An FBI report that 1990 saw the fewest slayings of law officers in any year since 1968 undermines the media campaign that the streets are becoming deadier for cops because of so-called “assault weapons.”

The FBI data show that military-style firearms are used in few killings of officers. And generally, no more shots are fired in these incidents than when bolt-action or semi-automatic rifles or handguns are used — one or two shots.

The point has been made in publications in addition to the FBI’s recently released Law Enforcement Officers Killed and Assaulted, 1990. Du Pont Corp., makers of the Kevlar used in vests to protect the lives of officers, recently analyzed police shootings to determine how effective the vests were, and how to increase their usage.

Sixty-eight percent of the incidents Du Pont studied were one-shot events, with the maximum of hits being four. “High-energy handguns” were involved in only 4% of the events, with one to three shots per incident. And during the 1980s, “four of the 801 (0.5%) assault fatalities involved submachine guns. Body armor was not relevant to any of these slayings.” Although officers were killed when bullets struck portions of the torso not protected by the armor, there were no deaths caused by failure of the armor to perform as expected, or due to water reducing repellency, or blunt trauma, or to bunching or balling of the armor, Du Pont also said.

Where officers’ lives were saved by vests, 90% were from “low-medium energy handguns, .22 rimfire rifles, and shotguns … Out of 426 firearms saves recorded from 1973-1989, it appears that 93% of these incidents involved a single shot,” the Du Pont study said, with only one five-shot event. Clearly, more lives would be saved if departments purchased more vests and perhaps made wearing vests mandatory. Du Pont estimates that using vests has risen from 14-19% five years ago to 21-26%.

Another study also has shown that today’s law officers are not unduly threatened by large-capacity magazines or other mythical media dangers.

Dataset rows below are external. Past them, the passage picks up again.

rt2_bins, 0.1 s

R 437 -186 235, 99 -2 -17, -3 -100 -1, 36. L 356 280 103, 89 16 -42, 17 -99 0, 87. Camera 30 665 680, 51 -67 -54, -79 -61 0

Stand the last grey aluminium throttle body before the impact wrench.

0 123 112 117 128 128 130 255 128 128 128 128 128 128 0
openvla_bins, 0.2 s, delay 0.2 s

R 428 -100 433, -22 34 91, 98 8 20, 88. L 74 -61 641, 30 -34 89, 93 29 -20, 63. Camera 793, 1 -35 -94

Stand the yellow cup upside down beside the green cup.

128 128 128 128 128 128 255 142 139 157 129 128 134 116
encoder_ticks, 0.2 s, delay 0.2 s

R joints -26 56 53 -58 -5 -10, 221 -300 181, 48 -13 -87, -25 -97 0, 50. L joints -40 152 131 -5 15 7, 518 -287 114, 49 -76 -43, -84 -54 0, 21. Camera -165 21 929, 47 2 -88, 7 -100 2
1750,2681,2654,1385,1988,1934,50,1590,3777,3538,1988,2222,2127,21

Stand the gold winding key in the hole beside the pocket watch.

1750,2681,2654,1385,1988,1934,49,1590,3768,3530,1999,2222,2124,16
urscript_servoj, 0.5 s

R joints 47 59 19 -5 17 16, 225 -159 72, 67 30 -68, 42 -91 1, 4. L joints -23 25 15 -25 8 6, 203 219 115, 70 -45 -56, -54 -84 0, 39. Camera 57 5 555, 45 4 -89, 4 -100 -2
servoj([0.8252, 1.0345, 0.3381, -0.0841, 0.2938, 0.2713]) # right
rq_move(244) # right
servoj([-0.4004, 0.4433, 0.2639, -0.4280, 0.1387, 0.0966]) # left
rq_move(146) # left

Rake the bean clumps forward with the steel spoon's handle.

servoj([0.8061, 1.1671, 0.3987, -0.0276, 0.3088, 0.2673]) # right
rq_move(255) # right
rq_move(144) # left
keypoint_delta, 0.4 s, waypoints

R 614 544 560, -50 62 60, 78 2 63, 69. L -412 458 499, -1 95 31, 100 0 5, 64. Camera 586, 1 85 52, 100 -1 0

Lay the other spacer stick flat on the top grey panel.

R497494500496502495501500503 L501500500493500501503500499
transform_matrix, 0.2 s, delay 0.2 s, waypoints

The New York Police Department’s annual Firearms Discharge Assault Report shows that between 1989 and 1990, the number of shots by criminals in shooting incidents fell from 2.55 to 2.41, while the number of shots per officer rose from 2.6 to 2.8. In actual gunfights, criminals fired 2.8 shots in 1990, down from 3.3 in 1989, while police officers shot 4.4 times, up from 3.9. Unfortunately, the number of persons other than the officer(s) and the criminal(s) hit rose, with seven killed and 14 injured in 1990, each category two higher than in 1989.

In the NYC report, just over half of the firearms used or possessed by criminals were revolvers, and just over one-third were semi-auto pistols, each year. Rifle use/possession fell from 8% in 1989 to 2% in 1990. Despite these data, New York City’s council recently banned semi-automatic long guns.

New York City may be expected to ignore fact and continue to blame guns for its failure to control criminals. Others, however, might learn that media myths about multi-shot threats to law enforcement are fabrications undercut by recent studies and the data collected by the FBI.